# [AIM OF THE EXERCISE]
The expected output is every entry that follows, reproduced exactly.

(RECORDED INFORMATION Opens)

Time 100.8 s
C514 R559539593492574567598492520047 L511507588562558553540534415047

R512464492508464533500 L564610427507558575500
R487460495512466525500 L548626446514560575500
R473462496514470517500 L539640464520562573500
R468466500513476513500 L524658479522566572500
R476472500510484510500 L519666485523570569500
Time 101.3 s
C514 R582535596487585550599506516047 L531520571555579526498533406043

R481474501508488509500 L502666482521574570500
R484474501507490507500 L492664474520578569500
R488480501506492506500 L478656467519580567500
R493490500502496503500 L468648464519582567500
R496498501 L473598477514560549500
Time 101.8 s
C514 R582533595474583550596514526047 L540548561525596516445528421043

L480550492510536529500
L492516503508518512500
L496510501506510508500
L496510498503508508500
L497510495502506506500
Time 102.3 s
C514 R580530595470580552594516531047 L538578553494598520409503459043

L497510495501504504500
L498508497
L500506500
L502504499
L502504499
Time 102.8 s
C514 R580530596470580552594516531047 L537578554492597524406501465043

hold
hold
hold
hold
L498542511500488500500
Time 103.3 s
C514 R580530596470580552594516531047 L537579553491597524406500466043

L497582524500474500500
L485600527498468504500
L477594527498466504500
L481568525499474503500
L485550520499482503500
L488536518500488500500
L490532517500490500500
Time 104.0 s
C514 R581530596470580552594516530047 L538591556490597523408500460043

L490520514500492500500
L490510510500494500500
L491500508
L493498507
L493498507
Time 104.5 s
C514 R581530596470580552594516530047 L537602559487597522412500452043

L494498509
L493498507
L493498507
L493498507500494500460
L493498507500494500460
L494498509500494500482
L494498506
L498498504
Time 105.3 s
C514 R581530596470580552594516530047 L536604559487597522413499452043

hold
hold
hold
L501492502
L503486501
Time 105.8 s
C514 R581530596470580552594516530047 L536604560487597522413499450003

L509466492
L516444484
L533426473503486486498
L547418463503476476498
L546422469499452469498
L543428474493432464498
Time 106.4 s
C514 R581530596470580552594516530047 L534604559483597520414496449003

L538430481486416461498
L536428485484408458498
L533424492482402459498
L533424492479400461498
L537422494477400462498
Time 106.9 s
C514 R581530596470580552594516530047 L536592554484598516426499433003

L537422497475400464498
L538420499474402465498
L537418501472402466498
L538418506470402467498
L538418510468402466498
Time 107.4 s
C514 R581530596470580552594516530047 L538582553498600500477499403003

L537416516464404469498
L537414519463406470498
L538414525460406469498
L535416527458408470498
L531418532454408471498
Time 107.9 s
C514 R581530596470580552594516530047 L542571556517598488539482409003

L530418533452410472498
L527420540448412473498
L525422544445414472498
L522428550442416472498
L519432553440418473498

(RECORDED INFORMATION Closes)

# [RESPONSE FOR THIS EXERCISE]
Time 100.8 s
C514 R559539593492574567598492520047 L511507588562558553540534415047

R512464492508464533500 L564610427507558575500
R487460495512466525500 L548626446514560575500
R473462496514470517500 L539640464520562573500
R468466500513476513500 L524658479522566572500
R476472500510484510500 L519666485523570569500
Time 101.3 s
C514 R582535596487585550599506516047 L531520571555579526498533406043

R481474501508488509500 L502666482521574570500
R484474501507490507500 L492664474520578569500
R488480501506492506500 L478656467519580567500
R493490500502496503500 L468648464519582567500
R496498501 L473598477514560549500
Time 101.8 s
C514 R582533595474583550596514526047 L540548561525596516445528421043

L480550492510536529500
L492516503508518512500
L496510501506510508500
L496510498503508508500
L497510495502506506500
Time 102.3 s
C514 R580530595470580552594516531047 L538578553494598520409503459043

L497510495501504504500
L498508497
L500506500
L502504499
L502504499
Time 102.8 s
C514 R580530596470580552594516531047 L537578554492597524406501465043

hold
hold
hold
hold
L498542511500488500500
Time 103.3 s
C514 R580530596470580552594516531047 L537579553491597524406500466043

L497582524500474500500
L485600527498468504500
L477594527498466504500
L481568525499474503500
L485550520499482503500
L488536518500488500500
L490532517500490500500
Time 104.0 s
C514 R581530596470580552594516530047 L538591556490597523408500460043

L490520514500492500500
L490510510500494500500
L491500508
L493498507
L493498507
Time 104.5 s
C514 R581530596470580552594516530047 L537602559487597522412500452043

L494498509
L493498507
L493498507
L493498507500494500460
L493498507500494500460
L494498509500494500482
L494498506
L498498504
Time 105.3 s
C514 R581530596470580552594516530047 L536604559487597522413499452043

hold
hold
hold
L501492502
L503486501
Time 105.8 s
C514 R581530596470580552594516530047 L536604560487597522413499450003

L509466492
L516444484
L533426473503486486498
L547418463503476476498
L546422469499452469498
L543428474493432464498
Time 106.4 s
C514 R581530596470580552594516530047 L534604559483597520414496449003

L538430481486416461498
L536428485484408458498
L533424492482402459498
L533424492479400461498
L537422494477400462498
Time 106.9 s
C514 R581530596470580552594516530047 L536592554484598516426499433003

L537422497475400464498
L538420499474402465498
L537418501472402466498
L538418506470402467498
L538418510468402466498
Time 107.4 s
C514 R581530596470580552594516530047 L538582553498600500477499403003

L537416516464404469498
L537414519463406470498
L538414525460406469498
L535416527458408470498
L531418532454408471498
Time 107.9 s
C514 R581530596470580552594516530047 L542571556517598488539482409003

L530418533452410472498
L527420540448412473498
L525422544445414472498
L522428550442416472498
L519432553440418473498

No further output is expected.